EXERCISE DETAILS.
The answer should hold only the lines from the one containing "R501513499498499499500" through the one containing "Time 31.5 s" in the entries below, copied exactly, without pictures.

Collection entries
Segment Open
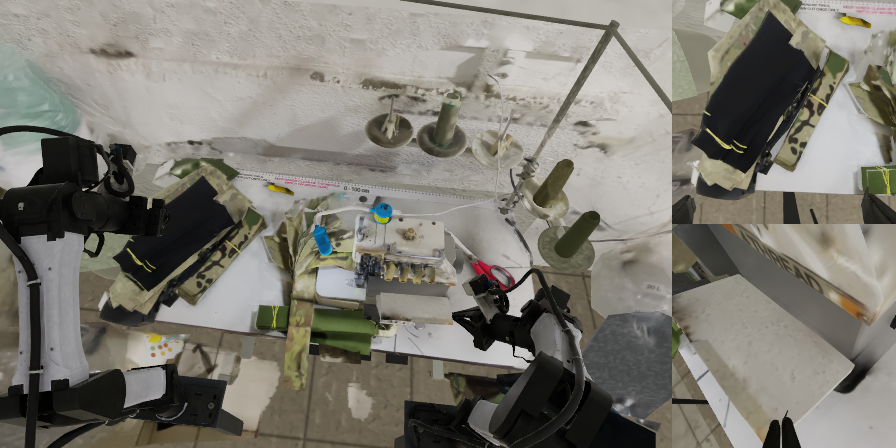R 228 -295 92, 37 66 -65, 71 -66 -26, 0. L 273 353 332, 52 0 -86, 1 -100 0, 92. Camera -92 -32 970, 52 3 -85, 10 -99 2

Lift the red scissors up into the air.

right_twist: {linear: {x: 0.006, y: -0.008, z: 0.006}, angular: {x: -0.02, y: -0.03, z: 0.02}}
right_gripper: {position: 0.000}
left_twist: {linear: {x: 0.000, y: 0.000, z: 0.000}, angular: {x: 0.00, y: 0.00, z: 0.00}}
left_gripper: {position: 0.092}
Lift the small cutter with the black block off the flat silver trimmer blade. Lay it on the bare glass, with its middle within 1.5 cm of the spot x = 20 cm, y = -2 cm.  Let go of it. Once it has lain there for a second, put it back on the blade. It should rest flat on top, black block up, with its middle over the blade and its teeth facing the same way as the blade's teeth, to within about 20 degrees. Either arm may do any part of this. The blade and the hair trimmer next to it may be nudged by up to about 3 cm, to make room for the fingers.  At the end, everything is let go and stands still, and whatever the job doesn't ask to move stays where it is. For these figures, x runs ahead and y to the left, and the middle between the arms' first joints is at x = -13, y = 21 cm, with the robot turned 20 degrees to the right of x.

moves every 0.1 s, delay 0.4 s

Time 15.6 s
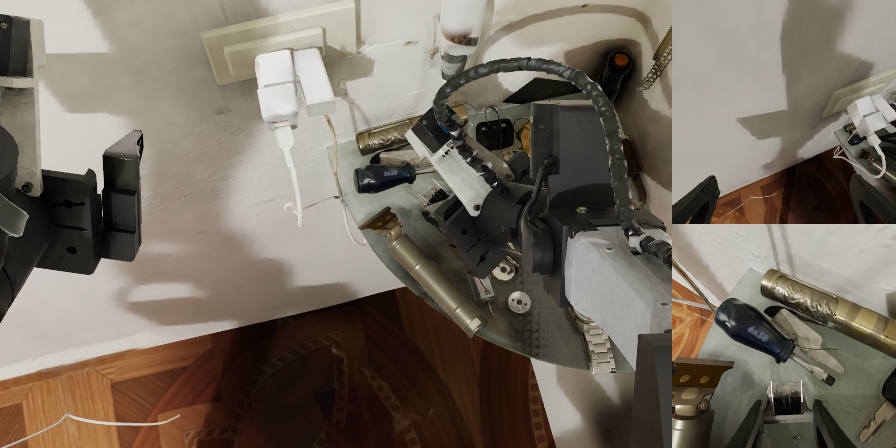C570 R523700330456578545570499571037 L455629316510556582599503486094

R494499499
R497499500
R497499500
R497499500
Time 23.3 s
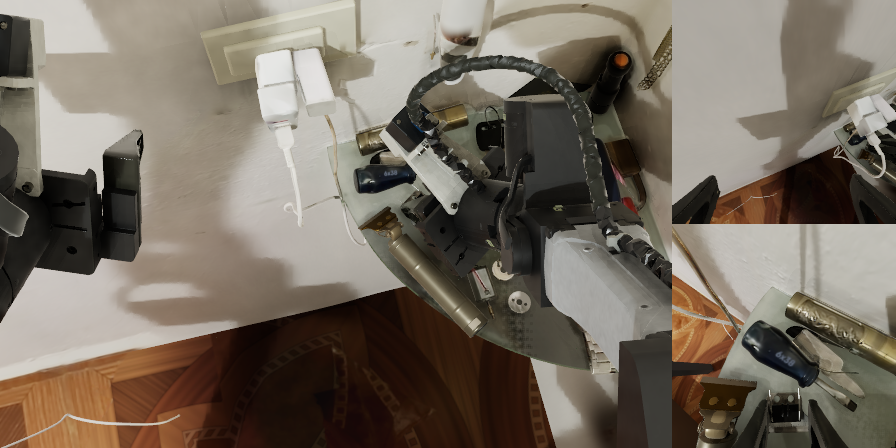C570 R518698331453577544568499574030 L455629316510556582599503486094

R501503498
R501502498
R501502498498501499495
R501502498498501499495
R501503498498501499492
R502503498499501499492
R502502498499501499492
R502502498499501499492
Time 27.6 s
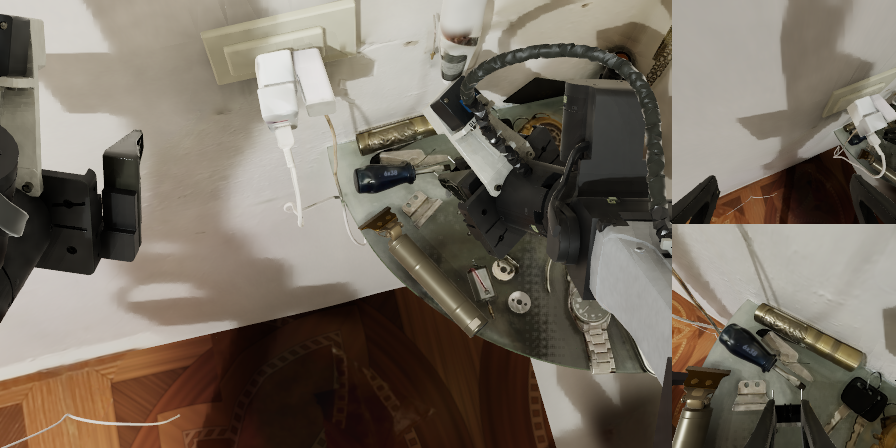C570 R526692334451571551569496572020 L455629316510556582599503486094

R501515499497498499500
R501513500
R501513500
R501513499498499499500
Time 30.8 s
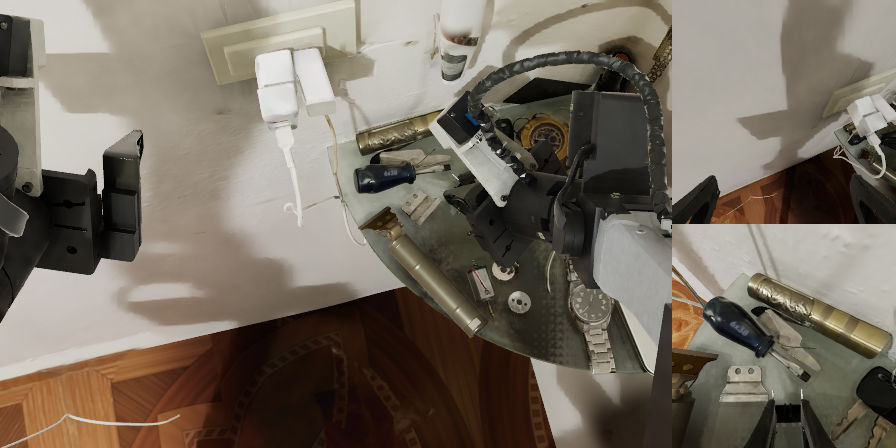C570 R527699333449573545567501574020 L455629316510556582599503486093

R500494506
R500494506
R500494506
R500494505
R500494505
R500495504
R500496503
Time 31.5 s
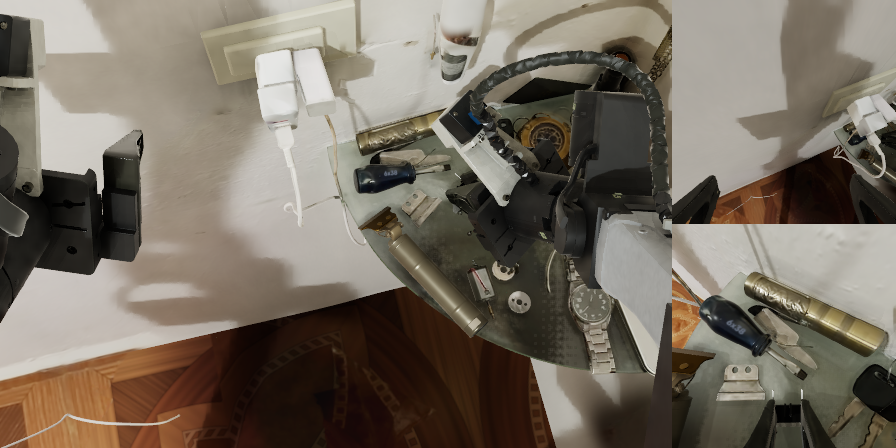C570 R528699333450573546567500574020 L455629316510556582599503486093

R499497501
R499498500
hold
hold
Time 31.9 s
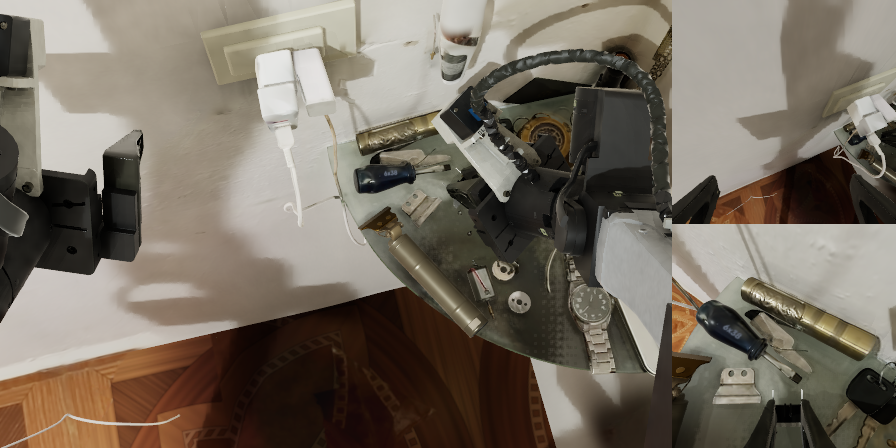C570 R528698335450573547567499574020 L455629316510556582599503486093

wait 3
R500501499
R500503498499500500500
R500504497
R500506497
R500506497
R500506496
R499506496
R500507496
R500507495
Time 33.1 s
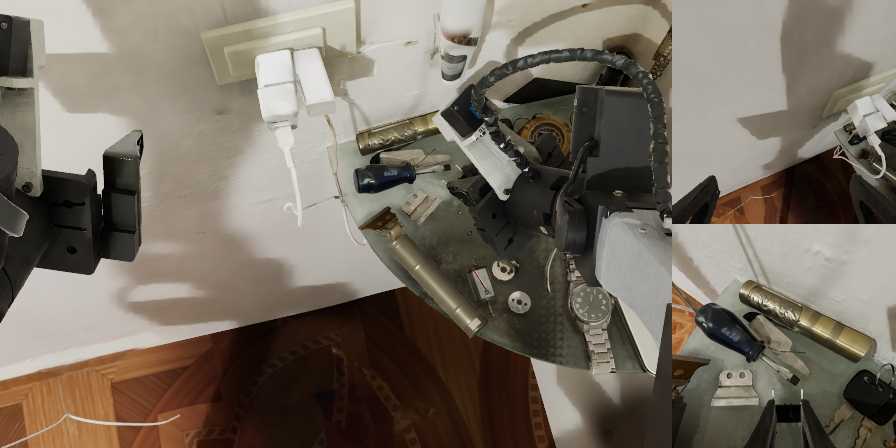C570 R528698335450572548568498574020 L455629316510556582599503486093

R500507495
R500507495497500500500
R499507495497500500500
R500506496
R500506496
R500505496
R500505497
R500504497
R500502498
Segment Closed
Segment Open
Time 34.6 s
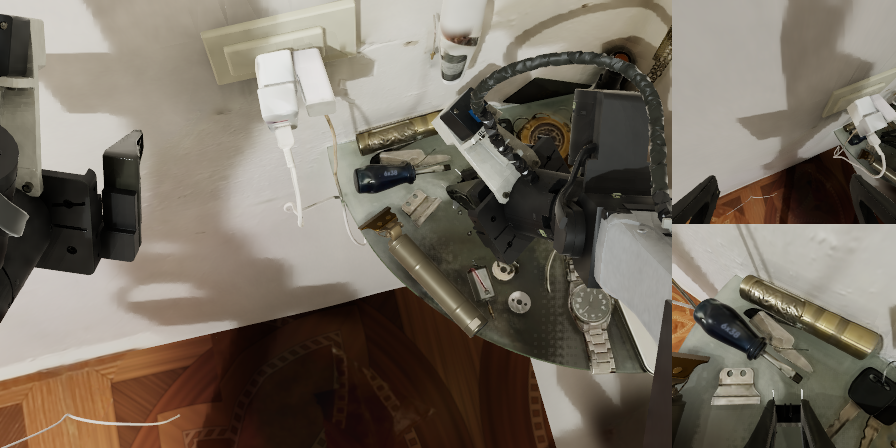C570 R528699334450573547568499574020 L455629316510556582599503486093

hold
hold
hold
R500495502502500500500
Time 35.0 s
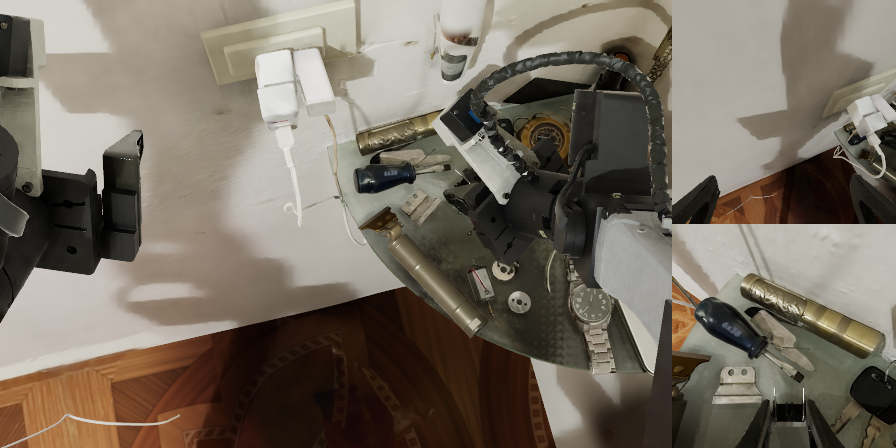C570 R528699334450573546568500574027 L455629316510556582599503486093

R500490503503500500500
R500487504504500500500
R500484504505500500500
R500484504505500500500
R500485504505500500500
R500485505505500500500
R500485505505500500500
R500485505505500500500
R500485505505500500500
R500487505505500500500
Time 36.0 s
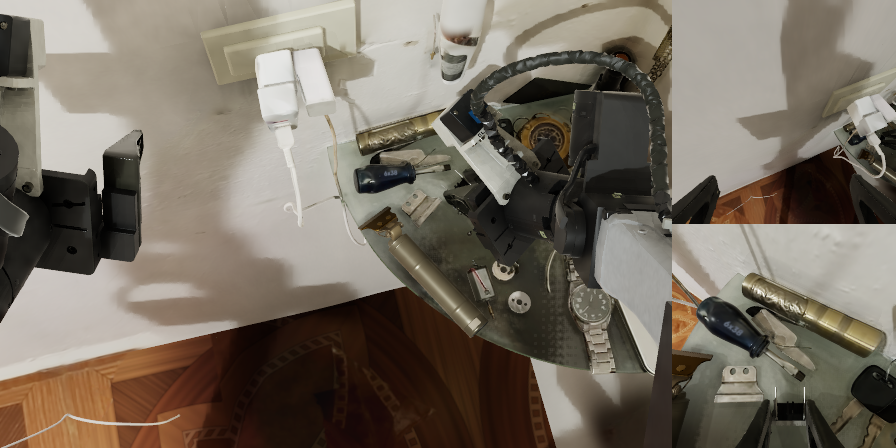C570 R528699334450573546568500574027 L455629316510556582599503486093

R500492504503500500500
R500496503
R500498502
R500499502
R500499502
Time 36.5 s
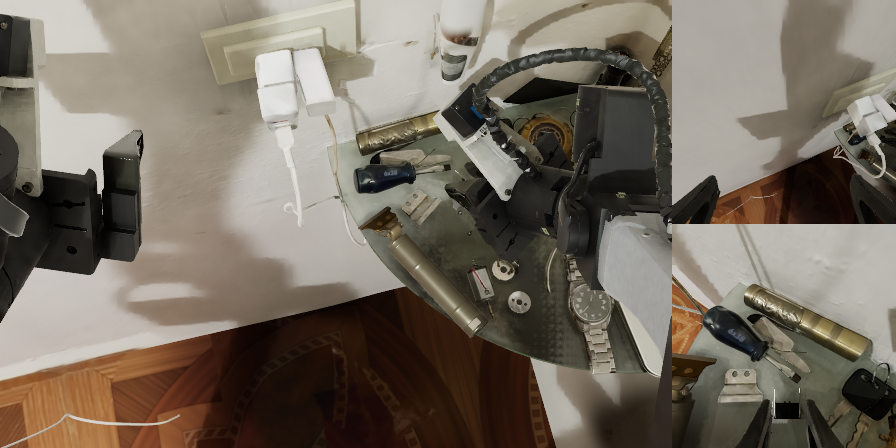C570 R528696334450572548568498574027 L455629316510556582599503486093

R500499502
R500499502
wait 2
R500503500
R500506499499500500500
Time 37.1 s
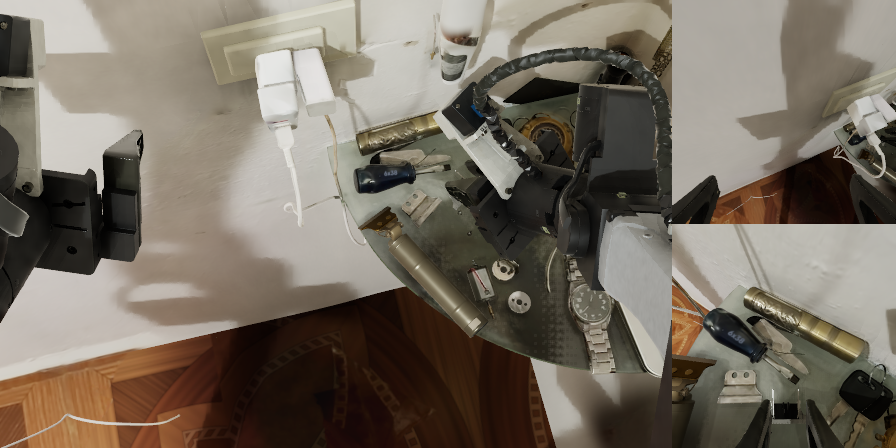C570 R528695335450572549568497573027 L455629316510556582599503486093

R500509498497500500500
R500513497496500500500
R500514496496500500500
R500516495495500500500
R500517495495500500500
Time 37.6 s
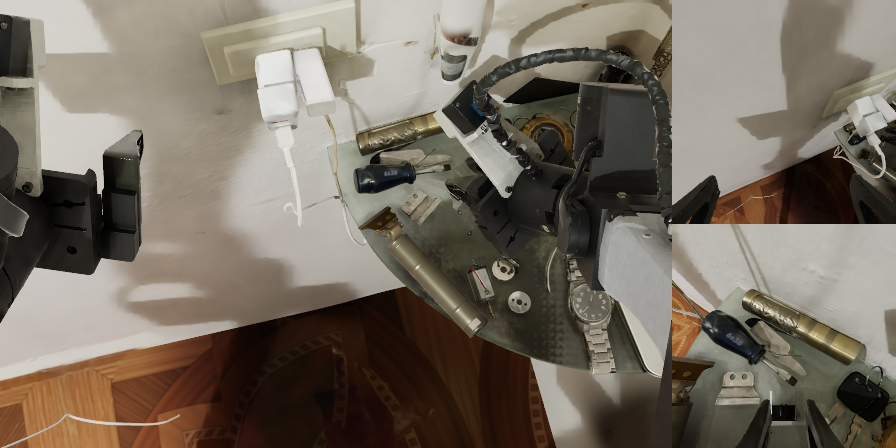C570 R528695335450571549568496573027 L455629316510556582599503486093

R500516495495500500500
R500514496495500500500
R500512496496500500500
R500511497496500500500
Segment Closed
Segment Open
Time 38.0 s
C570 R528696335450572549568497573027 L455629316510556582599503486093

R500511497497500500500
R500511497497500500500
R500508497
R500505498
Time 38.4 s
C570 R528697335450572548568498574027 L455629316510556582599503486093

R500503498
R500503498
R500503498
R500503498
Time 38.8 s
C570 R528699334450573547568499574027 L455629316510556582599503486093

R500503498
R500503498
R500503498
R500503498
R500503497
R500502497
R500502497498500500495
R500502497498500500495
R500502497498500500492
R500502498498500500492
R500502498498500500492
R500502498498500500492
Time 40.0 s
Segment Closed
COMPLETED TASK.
R501513499498499499500
Time 30.8 s
C570 R527699333449573545567501574020 L455629316510556582599503486093

R500494506
R500494506
R500494506
R500494505
R500494505
R500495504
R500496503
Time 31.5 s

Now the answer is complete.